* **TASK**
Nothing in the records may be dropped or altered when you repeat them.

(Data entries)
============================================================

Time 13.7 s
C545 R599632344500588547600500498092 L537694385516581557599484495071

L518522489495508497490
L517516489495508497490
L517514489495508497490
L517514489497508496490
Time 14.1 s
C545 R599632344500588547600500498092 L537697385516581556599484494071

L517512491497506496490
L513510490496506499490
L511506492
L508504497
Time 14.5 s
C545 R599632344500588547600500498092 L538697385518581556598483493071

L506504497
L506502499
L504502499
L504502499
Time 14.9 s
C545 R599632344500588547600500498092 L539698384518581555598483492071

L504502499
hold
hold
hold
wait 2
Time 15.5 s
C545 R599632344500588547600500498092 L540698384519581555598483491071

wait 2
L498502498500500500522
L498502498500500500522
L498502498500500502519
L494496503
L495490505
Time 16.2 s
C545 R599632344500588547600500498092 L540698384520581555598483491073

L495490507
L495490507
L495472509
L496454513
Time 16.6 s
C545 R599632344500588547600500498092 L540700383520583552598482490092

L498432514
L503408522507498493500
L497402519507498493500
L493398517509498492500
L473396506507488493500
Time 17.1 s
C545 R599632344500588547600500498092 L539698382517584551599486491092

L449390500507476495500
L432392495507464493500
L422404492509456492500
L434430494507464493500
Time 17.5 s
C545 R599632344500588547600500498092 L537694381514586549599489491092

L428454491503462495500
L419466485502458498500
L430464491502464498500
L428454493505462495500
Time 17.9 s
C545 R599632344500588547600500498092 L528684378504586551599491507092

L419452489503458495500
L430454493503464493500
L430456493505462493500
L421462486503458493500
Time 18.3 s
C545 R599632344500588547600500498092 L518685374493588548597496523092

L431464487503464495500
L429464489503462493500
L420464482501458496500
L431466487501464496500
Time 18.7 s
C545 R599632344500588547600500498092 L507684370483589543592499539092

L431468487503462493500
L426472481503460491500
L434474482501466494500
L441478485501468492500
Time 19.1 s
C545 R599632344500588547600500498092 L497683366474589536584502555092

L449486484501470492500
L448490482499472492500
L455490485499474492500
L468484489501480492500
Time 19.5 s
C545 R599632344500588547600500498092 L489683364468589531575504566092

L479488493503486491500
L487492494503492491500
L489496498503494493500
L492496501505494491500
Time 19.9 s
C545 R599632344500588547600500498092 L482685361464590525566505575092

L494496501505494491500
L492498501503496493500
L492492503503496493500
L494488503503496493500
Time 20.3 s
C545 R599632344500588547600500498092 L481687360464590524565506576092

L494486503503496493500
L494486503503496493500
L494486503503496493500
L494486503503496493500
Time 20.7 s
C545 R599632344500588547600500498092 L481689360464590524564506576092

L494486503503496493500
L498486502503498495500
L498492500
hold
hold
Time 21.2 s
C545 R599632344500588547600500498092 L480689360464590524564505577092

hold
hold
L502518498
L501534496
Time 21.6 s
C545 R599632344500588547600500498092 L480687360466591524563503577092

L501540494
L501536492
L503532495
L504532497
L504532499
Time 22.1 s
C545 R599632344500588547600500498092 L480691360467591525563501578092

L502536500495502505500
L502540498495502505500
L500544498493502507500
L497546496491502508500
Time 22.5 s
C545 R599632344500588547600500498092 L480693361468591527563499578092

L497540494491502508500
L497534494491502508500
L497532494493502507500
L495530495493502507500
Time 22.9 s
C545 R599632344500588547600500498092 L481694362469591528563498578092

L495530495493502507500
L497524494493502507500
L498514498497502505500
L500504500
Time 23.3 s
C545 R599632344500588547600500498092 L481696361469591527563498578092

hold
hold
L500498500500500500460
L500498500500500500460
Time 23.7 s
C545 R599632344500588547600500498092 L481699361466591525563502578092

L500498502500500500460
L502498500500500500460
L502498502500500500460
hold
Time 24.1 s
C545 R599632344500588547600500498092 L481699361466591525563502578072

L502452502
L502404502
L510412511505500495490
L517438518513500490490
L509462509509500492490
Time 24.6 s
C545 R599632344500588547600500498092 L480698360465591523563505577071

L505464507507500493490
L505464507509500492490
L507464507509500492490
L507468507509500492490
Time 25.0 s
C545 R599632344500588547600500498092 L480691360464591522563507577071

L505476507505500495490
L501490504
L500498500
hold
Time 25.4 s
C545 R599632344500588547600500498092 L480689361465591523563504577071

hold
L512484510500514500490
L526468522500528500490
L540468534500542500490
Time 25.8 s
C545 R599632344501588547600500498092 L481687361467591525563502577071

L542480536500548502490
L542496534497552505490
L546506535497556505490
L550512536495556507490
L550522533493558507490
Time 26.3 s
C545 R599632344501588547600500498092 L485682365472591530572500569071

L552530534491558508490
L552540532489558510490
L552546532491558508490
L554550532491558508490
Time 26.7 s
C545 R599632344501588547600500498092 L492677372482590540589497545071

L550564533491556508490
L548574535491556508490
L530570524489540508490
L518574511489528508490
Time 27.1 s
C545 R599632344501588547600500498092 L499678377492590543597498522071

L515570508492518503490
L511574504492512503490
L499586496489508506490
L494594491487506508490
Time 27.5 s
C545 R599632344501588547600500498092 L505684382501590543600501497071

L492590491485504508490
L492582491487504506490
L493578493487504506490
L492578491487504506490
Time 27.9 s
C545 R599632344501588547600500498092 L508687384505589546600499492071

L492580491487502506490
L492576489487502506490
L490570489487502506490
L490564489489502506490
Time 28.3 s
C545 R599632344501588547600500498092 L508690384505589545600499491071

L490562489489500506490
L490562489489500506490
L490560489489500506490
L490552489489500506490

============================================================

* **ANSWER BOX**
Time 13.7 s
C545 R599632344500588547600500498092 L537694385516581557599484495071

L518522489495508497490
L517516489495508497490
L517514489495508497490
L517514489497508496490
Time 14.1 s
C545 R599632344500588547600500498092 L537697385516581556599484494071

L517512491497506496490
L513510490496506499490
L511506492
L508504497
Time 14.5 s
C545 R599632344500588547600500498092 L538697385518581556598483493071

L506504497
L506502499
L504502499
L504502499
Time 14.9 s
C545 R599632344500588547600500498092 L539698384518581555598483492071

L504502499
hold
hold
hold
wait 2
Time 15.5 s
C545 R599632344500588547600500498092 L540698384519581555598483491071

wait 2
L498502498500500500522
L498502498500500500522
L498502498500500502519
L494496503
L495490505
Time 16.2 s
C545 R599632344500588547600500498092 L540698384520581555598483491073

L495490507
L495490507
L495472509
L496454513
Time 16.6 s
C545 R599632344500588547600500498092 L540700383520583552598482490092

L498432514
L503408522507498493500
L497402519507498493500
L493398517509498492500
L473396506507488493500
Time 17.1 s
C545 R599632344500588547600500498092 L539698382517584551599486491092

L449390500507476495500
L432392495507464493500
L422404492509456492500
L434430494507464493500
Time 17.5 s
C545 R599632344500588547600500498092 L537694381514586549599489491092

L428454491503462495500
L419466485502458498500
L430464491502464498500
L428454493505462495500
Time 17.9 s
C545 R599632344500588547600500498092 L528684378504586551599491507092

L419452489503458495500
L430454493503464493500
L430456493505462493500
L421462486503458493500
Time 18.3 s
C545 R599632344500588547600500498092 L518685374493588548597496523092

L431464487503464495500
L429464489503462493500
L420464482501458496500
L431466487501464496500
Time 18.7 s
C545 R599632344500588547600500498092 L507684370483589543592499539092

L431468487503462493500
L426472481503460491500
L434474482501466494500
L441478485501468492500
Time 19.1 s
C545 R599632344500588547600500498092 L497683366474589536584502555092

L449486484501470492500
L448490482499472492500
L455490485499474492500
L468484489501480492500
Time 19.5 s
C545 R599632344500588547600500498092 L489683364468589531575504566092

L479488493503486491500
L487492494503492491500
L489496498503494493500
L492496501505494491500
Time 19.9 s
C545 R599632344500588547600500498092 L482685361464590525566505575092

L494496501505494491500
L492498501503496493500
L492492503503496493500
L494488503503496493500
Time 20.3 s
C545 R599632344500588547600500498092 L481687360464590524565506576092

L494486503503496493500
L494486503503496493500
L494486503503496493500
L494486503503496493500
Time 20.7 s
C545 R599632344500588547600500498092 L481689360464590524564506576092

L494486503503496493500
L498486502503498495500
L498492500
hold
hold
Time 21.2 s
C545 R599632344500588547600500498092 L480689360464590524564505577092

hold
hold
L502518498
L501534496
Time 21.6 s
C545 R599632344500588547600500498092 L480687360466591524563503577092

L501540494
L501536492
L503532495
L504532497
L504532499
Time 22.1 s
C545 R599632344500588547600500498092 L480691360467591525563501578092

L502536500495502505500
L502540498495502505500
L500544498493502507500
L497546496491502508500
Time 22.5 s
C545 R599632344500588547600500498092 L480693361468591527563499578092

L497540494491502508500
L497534494491502508500
L497532494493502507500
L495530495493502507500
Time 22.9 s
C545 R599632344500588547600500498092 L481694362469591528563498578092

L495530495493502507500
L497524494493502507500
L498514498497502505500
L500504500
Time 23.3 s
C545 R599632344500588547600500498092 L481696361469591527563498578092

hold
hold
L500498500500500500460
L500498500500500500460
Time 23.7 s
C545 R599632344500588547600500498092 L481699361466591525563502578092

L500498502500500500460
L502498500500500500460
L502498502500500500460
hold
Time 24.1 s
C545 R599632344500588547600500498092 L481699361466591525563502578072

L502452502
L502404502
L510412511505500495490
L517438518513500490490
L509462509509500492490
Time 24.6 s
C545 R599632344500588547600500498092 L480698360465591523563505577071

L505464507507500493490
L505464507509500492490
L507464507509500492490
L507468507509500492490
Time 25.0 s
C545 R599632344500588547600500498092 L480691360464591522563507577071

L505476507505500495490
L501490504
L500498500
hold
Time 25.4 s
C545 R599632344500588547600500498092 L480689361465591523563504577071

hold
L512484510500514500490
L526468522500528500490
L540468534500542500490
Time 25.8 s
C545 R599632344501588547600500498092 L481687361467591525563502577071

L542480536500548502490
L542496534497552505490
L546506535497556505490
L550512536495556507490
L550522533493558507490
Time 26.3 s
C545 R599632344501588547600500498092 L485682365472591530572500569071

L552530534491558508490
L552540532489558510490
L552546532491558508490
L554550532491558508490
Time 26.7 s
C545 R599632344501588547600500498092 L492677372482590540589497545071

L550564533491556508490
L548574535491556508490
L530570524489540508490
L518574511489528508490
Time 27.1 s
C545 R599632344501588547600500498092 L499678377492590543597498522071

L515570508492518503490
L511574504492512503490
L499586496489508506490
L494594491487506508490
Time 27.5 s
C545 R599632344501588547600500498092 L505684382501590543600501497071

L492590491485504508490
L492582491487504506490
L493578493487504506490
L492578491487504506490
Time 27.9 s
C545 R599632344501588547600500498092 L508687384505589546600499492071

L492580491487502506490
L492576489487502506490
L490570489487502506490
L490564489489502506490
Time 28.3 s
C545 R599632344501588547600500498092 L508690384505589545600499491071

L490562489489500506490
L490562489489500506490
L490560489489500506490
L490552489489500506490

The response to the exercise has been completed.